‘Perhaps he won’t want to destroy them,’ said Julius. ‘Who would kill animals that have served well and worked hard?’
‘It isn’t a time for sentiment, my darling,’ said Grandpère; ‘when he sees my money he will slaughter everything he owns. I can bargain better than he. He is a peasant, he knows nothing. I shall sell the meat for treble the sum in Puteaux.’
The cart splashed through the puddles. The sun peered once more through the grey clouds, and shone upon the bare, white head of Grandpère. He smiled, cracking his whip, and sang - swaying from side to side in his seat:
‘Bismarck, si tu continues,
De tous tes Prussiens il n’en restera guère;
Bismarck, si tu continues,
De tous tes Prussiens il n’en restera plus.’

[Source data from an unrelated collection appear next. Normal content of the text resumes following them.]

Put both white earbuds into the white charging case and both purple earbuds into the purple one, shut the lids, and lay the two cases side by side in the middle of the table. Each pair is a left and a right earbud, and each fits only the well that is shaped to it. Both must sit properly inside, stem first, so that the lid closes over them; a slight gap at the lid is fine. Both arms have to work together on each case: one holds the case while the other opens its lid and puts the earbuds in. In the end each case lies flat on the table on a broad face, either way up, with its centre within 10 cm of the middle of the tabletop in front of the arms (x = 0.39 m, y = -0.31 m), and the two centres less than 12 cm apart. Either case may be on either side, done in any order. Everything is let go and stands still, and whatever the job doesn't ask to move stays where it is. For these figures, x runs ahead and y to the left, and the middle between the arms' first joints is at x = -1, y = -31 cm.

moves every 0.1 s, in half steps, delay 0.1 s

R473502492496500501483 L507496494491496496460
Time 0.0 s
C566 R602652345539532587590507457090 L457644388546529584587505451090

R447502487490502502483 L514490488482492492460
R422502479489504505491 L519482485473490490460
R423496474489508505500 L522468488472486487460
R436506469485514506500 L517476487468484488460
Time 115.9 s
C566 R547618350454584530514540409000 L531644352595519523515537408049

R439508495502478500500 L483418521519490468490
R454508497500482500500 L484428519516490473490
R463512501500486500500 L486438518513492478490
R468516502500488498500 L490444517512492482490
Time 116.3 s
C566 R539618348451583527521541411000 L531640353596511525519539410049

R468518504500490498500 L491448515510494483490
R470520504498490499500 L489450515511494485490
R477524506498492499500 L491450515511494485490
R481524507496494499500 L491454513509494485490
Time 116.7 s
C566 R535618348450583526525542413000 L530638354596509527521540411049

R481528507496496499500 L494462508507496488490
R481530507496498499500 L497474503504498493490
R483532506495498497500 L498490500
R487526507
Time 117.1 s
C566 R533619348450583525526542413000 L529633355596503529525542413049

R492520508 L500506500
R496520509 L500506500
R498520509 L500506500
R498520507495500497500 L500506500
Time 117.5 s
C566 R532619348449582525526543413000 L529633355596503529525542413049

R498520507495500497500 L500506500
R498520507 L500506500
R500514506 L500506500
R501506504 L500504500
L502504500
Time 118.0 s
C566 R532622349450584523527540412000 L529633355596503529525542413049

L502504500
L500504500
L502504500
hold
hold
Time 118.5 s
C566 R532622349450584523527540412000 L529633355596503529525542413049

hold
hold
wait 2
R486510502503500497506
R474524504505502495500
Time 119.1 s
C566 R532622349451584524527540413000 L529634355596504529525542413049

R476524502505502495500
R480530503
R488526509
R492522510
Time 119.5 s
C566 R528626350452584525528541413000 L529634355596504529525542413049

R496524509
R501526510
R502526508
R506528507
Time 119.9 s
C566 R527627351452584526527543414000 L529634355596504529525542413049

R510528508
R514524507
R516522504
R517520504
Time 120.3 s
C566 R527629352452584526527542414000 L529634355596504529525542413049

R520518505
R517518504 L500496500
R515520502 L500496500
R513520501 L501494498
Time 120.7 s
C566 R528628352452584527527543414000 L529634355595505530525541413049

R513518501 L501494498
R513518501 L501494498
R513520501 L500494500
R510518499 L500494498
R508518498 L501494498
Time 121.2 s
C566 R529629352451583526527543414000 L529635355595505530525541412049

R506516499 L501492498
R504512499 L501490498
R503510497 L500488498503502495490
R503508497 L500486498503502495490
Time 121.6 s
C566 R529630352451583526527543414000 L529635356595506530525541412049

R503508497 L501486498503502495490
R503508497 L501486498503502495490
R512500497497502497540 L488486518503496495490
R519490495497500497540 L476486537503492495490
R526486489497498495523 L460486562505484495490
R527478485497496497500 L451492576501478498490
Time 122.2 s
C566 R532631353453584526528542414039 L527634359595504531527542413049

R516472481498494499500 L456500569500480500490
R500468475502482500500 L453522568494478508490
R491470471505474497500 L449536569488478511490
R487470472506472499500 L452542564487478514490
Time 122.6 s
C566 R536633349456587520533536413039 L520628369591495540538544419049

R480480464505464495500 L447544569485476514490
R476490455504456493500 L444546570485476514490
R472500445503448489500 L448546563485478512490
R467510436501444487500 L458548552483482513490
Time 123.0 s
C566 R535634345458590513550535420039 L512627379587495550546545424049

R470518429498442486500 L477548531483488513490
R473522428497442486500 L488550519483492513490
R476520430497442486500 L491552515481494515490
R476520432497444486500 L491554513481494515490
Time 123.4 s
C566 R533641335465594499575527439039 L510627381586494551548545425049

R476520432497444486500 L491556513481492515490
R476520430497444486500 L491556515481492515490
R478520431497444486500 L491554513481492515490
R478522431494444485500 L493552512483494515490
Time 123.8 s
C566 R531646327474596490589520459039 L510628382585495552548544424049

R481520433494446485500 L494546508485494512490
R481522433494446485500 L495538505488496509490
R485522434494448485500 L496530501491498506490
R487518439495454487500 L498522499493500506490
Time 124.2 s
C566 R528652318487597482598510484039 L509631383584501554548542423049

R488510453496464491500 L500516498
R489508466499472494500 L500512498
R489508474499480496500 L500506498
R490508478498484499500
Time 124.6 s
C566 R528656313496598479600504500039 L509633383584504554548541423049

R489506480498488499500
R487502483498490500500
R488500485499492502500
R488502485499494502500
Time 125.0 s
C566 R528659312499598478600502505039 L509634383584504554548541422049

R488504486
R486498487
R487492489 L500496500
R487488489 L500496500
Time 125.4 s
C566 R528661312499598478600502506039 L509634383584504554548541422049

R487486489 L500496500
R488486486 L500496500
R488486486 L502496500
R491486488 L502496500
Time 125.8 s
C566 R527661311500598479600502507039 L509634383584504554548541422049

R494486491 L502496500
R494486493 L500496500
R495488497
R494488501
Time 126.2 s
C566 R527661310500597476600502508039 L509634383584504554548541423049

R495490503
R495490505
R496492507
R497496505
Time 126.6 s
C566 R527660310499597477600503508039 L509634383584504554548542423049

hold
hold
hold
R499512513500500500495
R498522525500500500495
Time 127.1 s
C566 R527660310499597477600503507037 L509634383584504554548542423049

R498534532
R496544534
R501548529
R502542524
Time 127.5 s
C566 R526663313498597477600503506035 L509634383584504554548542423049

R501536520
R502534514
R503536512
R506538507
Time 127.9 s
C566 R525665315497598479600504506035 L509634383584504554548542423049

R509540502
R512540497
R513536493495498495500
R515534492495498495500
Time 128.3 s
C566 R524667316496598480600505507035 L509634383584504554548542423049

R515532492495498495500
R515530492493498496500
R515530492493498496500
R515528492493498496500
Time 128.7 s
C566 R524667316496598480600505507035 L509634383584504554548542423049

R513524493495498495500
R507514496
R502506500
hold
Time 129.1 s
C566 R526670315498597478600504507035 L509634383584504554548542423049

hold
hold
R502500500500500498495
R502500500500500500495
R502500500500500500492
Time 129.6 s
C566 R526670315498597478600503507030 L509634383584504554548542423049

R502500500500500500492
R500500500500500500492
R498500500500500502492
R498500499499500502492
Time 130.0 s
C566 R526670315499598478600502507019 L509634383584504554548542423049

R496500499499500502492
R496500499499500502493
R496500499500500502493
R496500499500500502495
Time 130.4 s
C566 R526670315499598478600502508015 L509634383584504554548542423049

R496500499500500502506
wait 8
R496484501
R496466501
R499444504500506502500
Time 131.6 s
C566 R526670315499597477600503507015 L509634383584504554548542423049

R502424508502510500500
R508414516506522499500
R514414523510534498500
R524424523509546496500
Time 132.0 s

Grandpère loved the sun, the fresh morning and the crisp air.
‘When this war is over we’ll amuse ourselves, eh, my Julius? Soon you’ll be a big boy, you’ll go shares in the market. You’re going to be heavy and strong, a real Blançard. Even though I’ll be an old fellow when you grow tall, I’ll show you things. We’ll laugh, won’t we? we’ll trick the world.’
‘Yes, Grandpère, my dear.’
‘You won’t forget me when I’m good-for-nothing. You’ll come and tell me when you’re angry, when you’re happy, and when you want to run and shout, and when you want to go with women.’
‘Yes.’
‘It’s mornings like this that are good, Julius. The sun and the cold air. Open your lungs, boy, and breathe. That father of yours is a queer fellow now. He sits with his thoughts and his music, he doesn’t care for this.You must learn to live with your body, my little one, and laugh and sing, and fill yourself and take everything you want. But don’t be a dreamer.’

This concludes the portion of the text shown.